In these dissertation studies, a genetic strategy was developed to precisely control the mechanical properties and motility of cells by manipulating the activity of cytoskeletal signaling proteins. Genetic mutants of the signaling proteins RhoA GTPase, Rac1 GTPase, or myosin light chain kinase (MLCK) were introduced into human glioblastoma cells under the control of conditional promoters, thereby enabling graded and dynamic control over their expression through addition and withdrawal of the transcriptional inducers. Increasing the activity of RhoA or MLCK by inducibly expressing constitutively active (CA) mutants increased both the stiffness and the contractility of cells in a graded manner, which had an inhibitory effect on cell migration. Interestingly, decreasing RhoA activity through expression of a dominant negative (DN) mutant also produced a graded decrease in cell migration speed, indicating that cell motility varies biphasically with RhoA activity levels. A similar biphasic dependence was discovered upon varying the activity of Rac1. These results demonstrate the importance of using quantitative methods to reveal potentially nonlinear relationships between protein activity and cell behavior.

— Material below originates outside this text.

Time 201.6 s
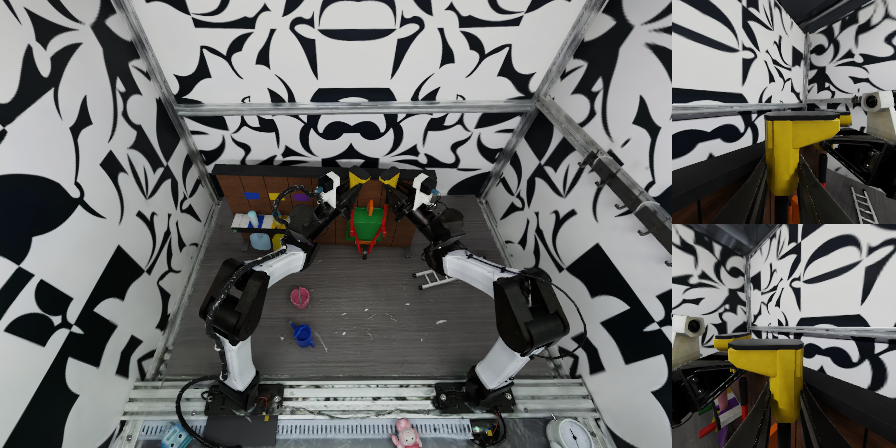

Expanding upon this strategy, two orthogonal promoter systems were combined to provide simultaneous control over the activity of two proteins in the same cell. RhoA and Rac1 are known to suppress each other through crosstalk between their signaling pathways, suggesting that cells can normally have high activity of only one protein or the other. To investigate the effects of forcing high activation of both proteins, CA RhoA and CA Rac1 were introduced into the same cells under different conditional promoters (either doxycycline-inducible or cumate-inducible). Expression of CA RhoA did not alter Rac1 activity and vice versa, demonstrating that the activity levels of RhoA and Rac1 can be independently varied with this strategy. Notably, expressing both CA mutants had a greater inhibitory effect on cell migration than either mutant alone, indicating that the effects of these mutants were additive rather than suppressive.
Finally, these orthogonal promoters were used to dynamically control the motility of multiple cell populations in a three-dimensional matrix, providing a new way to spatially pattern cells. When cells were cultured as multicellular spheroids within a collagen matrix, CA Rac1 expression stimulated cell migration, while DN Rac1 expression strongly inhibited it. Thus the ability to switch these two phenotypes on and off by adding and withdrawing the transcriptional inducers provided a way to control both the timing and the extent of cell migration. To exploit this as a patterning method, cells expressing DN Rac1 from either the doxycycline-inducible promoter or the cumate-inducible promoter were mixed together as multicellular spheroids and then subjected to alternating administration of the two inducers. When the inducer was switched (e.g., doxycycline removed and replaced with cumate), one population was stimulated to migrate while the other was inhibited, and this created radially symmetric patterns of cells over time.
The strategies developed in these dissertation studies represent a novel method for tuning cellular mechanical properties and behaviors, which we expect will be useful in a number of tissue engineering applications. In addition, by enabling graded control over the activity of multiple proteins, these methods provide a unique opportunity to investigate the quantitative relationships describing how protein activity levels influence cell behavior. Given that cell and tissue mechanics have been discovered to play critical roles in a number of human diseases, a better understanding of these relationships may lead to new therapeutic targets for disease treatments.